Joseph Pope (Photo: WBUR) At around 10:30 p.m. on May 23, 1984, Bienvenido (Benny) DeJesus called 911 in Boston, Massachusetts, and said there had been a shooting at his home in the city’s Dorchester neighborhood.
He flagged down the dispatched police car and the officers and DeJesus went into the house, where they found DeJesus’s brother, 26-year-old Efrain DeJesus, bleeding from a shotgun wound to the chest. An ambulance took him to Boston City Hospital, where he was pronounced dead at 10:49 p.m.
An officer showed DeJesus a driver’s license in the name of Floyd Hamilton found at the crime scene. DeJesus said it was the man with the shotgun. DeJesus told police that a second man was present, Louis Jackson, whom he recognized from work. DeJesus said his brother had sold Jackson cocaine several times.

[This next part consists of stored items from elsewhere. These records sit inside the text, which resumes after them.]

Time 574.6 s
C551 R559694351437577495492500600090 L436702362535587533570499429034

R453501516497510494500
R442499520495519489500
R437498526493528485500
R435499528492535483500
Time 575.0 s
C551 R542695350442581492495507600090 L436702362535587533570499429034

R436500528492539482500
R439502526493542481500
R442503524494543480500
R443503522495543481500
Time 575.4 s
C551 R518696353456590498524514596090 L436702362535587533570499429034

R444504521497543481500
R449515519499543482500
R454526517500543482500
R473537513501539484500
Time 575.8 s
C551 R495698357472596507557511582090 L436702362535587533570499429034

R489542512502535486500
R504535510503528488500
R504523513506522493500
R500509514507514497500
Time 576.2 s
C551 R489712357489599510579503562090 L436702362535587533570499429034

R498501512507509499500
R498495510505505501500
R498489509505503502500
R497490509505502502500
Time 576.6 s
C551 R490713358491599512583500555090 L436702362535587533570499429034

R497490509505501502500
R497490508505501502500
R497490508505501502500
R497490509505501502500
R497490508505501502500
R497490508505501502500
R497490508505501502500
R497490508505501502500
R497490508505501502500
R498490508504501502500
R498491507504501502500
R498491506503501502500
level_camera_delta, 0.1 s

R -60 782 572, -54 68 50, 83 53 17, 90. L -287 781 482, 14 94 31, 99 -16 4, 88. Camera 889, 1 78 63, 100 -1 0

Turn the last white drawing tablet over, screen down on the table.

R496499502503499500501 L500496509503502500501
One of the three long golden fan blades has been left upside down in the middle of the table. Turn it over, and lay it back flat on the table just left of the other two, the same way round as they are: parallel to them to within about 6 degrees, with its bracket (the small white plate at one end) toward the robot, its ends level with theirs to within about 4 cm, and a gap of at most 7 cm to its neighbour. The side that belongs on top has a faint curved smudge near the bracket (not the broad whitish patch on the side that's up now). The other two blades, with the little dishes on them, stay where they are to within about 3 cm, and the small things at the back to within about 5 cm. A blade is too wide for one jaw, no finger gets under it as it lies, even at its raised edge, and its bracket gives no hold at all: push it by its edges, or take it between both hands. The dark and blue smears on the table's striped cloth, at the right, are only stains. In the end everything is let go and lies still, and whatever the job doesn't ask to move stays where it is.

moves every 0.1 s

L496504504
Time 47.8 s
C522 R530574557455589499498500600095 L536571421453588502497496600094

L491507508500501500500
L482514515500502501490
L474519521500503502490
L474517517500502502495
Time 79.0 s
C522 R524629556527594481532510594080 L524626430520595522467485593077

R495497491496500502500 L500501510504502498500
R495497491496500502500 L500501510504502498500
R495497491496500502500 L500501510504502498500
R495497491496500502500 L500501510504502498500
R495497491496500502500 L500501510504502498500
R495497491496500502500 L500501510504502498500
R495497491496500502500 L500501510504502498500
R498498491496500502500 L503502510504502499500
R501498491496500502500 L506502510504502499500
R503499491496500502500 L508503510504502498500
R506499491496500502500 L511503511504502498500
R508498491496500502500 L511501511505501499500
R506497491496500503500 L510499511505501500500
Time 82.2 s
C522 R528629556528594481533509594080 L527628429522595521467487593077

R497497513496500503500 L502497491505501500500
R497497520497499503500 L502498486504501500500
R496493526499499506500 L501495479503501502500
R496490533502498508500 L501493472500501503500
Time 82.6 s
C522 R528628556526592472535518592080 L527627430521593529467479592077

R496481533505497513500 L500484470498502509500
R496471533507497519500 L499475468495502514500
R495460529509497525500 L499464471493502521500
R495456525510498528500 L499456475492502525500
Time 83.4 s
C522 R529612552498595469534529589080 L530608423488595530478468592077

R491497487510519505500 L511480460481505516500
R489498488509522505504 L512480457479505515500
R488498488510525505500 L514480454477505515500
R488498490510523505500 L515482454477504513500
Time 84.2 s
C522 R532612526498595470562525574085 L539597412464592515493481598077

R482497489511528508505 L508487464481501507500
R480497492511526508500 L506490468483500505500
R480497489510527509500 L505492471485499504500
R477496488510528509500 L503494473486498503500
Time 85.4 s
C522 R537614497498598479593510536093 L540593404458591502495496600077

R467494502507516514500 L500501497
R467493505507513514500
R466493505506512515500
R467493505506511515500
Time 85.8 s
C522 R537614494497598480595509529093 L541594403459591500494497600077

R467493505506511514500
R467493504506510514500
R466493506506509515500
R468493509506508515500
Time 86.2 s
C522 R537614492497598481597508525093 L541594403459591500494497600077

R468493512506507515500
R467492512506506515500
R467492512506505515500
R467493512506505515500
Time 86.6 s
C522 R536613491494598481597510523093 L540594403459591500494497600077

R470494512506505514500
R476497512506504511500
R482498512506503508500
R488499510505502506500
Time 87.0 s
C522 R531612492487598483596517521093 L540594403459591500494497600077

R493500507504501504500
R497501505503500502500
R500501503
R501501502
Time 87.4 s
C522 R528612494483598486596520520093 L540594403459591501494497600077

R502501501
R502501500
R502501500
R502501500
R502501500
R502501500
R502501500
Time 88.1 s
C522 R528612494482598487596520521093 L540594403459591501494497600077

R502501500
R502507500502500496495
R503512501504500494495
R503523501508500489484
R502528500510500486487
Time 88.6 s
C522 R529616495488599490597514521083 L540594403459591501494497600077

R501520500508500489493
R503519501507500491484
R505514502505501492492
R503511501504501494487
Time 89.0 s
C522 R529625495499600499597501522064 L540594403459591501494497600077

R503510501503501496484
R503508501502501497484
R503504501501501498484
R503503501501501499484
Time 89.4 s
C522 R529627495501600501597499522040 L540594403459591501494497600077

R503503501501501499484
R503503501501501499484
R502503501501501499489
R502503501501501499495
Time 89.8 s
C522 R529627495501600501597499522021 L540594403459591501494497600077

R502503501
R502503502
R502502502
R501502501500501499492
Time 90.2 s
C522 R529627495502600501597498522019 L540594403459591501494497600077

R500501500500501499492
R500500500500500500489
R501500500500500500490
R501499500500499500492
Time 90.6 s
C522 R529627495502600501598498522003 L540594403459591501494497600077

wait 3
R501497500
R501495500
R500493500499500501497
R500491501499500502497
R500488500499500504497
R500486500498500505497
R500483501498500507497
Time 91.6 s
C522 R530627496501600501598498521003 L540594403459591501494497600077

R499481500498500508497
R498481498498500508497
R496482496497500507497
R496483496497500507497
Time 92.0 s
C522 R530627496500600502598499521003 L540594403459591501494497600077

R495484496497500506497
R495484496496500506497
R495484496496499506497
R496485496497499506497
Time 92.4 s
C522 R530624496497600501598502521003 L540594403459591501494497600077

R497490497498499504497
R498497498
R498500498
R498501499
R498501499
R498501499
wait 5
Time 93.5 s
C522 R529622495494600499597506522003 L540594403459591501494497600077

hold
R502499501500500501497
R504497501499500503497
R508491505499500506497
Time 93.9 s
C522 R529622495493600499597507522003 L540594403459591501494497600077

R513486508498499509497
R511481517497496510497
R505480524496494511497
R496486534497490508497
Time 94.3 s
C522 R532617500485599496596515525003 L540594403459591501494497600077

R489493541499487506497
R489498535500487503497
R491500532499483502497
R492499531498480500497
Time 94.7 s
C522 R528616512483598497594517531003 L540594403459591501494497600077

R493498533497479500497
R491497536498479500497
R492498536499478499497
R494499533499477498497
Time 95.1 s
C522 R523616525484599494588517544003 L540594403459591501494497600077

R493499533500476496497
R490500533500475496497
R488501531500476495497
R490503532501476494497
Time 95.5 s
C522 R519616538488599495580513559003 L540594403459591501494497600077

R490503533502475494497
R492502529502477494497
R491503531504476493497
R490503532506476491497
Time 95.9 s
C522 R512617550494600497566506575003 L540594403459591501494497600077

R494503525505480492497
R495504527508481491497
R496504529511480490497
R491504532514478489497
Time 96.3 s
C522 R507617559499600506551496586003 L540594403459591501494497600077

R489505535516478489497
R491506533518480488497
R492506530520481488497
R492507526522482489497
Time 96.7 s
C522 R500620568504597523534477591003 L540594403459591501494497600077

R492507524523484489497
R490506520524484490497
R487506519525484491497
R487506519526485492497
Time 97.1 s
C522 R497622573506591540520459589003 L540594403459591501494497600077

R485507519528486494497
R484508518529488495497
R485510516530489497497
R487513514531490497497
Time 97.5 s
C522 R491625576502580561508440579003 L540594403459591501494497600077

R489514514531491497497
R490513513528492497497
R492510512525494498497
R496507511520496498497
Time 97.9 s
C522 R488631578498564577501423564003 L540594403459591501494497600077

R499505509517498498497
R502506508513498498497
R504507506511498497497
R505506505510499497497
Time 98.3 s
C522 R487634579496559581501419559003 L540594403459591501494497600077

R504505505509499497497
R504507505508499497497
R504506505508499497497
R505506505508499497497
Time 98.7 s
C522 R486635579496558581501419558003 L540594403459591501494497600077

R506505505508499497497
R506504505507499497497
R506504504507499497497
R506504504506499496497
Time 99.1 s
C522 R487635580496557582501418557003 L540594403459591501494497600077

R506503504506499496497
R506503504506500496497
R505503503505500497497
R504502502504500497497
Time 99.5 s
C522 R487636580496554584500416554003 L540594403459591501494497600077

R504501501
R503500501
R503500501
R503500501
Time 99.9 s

Police arrested Jackson on May 25, 1984, and learned his real name was Joseph Pope, and that he was 37 years old and had escaped from the Deer Island Prison in Boston Harbor in early May.
A week after Pope’s arrest, police arrested a man named Ricky Tisdale after they said they saw him carrying a shotgun as he left a house with two other men. A firearms technician with the Boston Police Department later tested the weapon and compared the spent shells against a spent shell found near DeJesus’s body. He reported that the shotgun was used in the murder.
Tisdale was arrested for possession of the shotgun. He died in June 1984.
Hamilton, whose real name was Albert Brown, was 32 years old, and was arrested September 17, 1984. At the time of his arrest, he was in possession of a .455 caliber Webley handgun.
The next day, he gave a statement to police, which said that on May 23, 1984, he went to see Benny DeJesus, not Efrain, to buy cocaine and discuss selling drugs for him. Brown said they drank a beer and then he went downstairs with Efrain. Brown said that as he walked out the door to leave, two Black men entered the apartment. One was Tisdale, who was holding a shotgun; the other was a man named Ricky Veil. Brown said that Efrain said something to the effect of “You are going to shoot me,” and the gun went off. Brown said he dropped his wallet and ran out the door.
Both Brown and Pope were charged with murder and armed robbery.
They were tried together, in Suffolk County Superior Court, in October 1985, but the judge declared a mistrial after the jury couldn’t reach a verdict. Their cases were then severed, and Pope’s second trial began on June 23, 1986.
Benny DeJesus testified that he was giving his two young children a bath when Brown and Pope arrived. He said that Efrain met the two defendants at the front door and brought them upstairs to a “drug room” to conduct a deal. After completing the transaction, Brown testified, Efrain left Pope upstairs and walked downstairs with Brown. DeJesus said he heard a scuffle and a shotgun blast and then heard his brother call out for help. Just then, Pope emerged from the drug room and held a gun to Benny DeJesus’s head. He testified that he told Pope, “Oh, no, not this. You’re going to have to shoot.” Brown then came upstairs, DeJesus said, holding the shotgun and told Pope that they needed to leave. As the men left, DeJesus said, Pope scooped up about $15 in change off of a table.
DeJesus testified that he got his kids out of the bathtub and ran down the stairs and saw his brother in a pool of blood. He then drove a short distance to his girlfriend’s house, left the children there, and returned to his house. He tried to move his brother but was unable and called 911.
The firearms examiner testified about the shotgun Tisdale was seen holding at the time of his arrest and said it was the source of the shell found at the crime scene. At the first trial, the prosecution had argued that Pope and Brown acted alone. But the defense presented evidence tying Tisdale to the weapon. At the second trial, the prosecution said Tisdale was an unindicted co-conspirator.
Ineida Andrews, Tisdale’s girlfriend, said that she saw Pope talking with Tisdale for about 15 minutes in May. She also said Brown had visited the apartment she shared with Tisdale later that month.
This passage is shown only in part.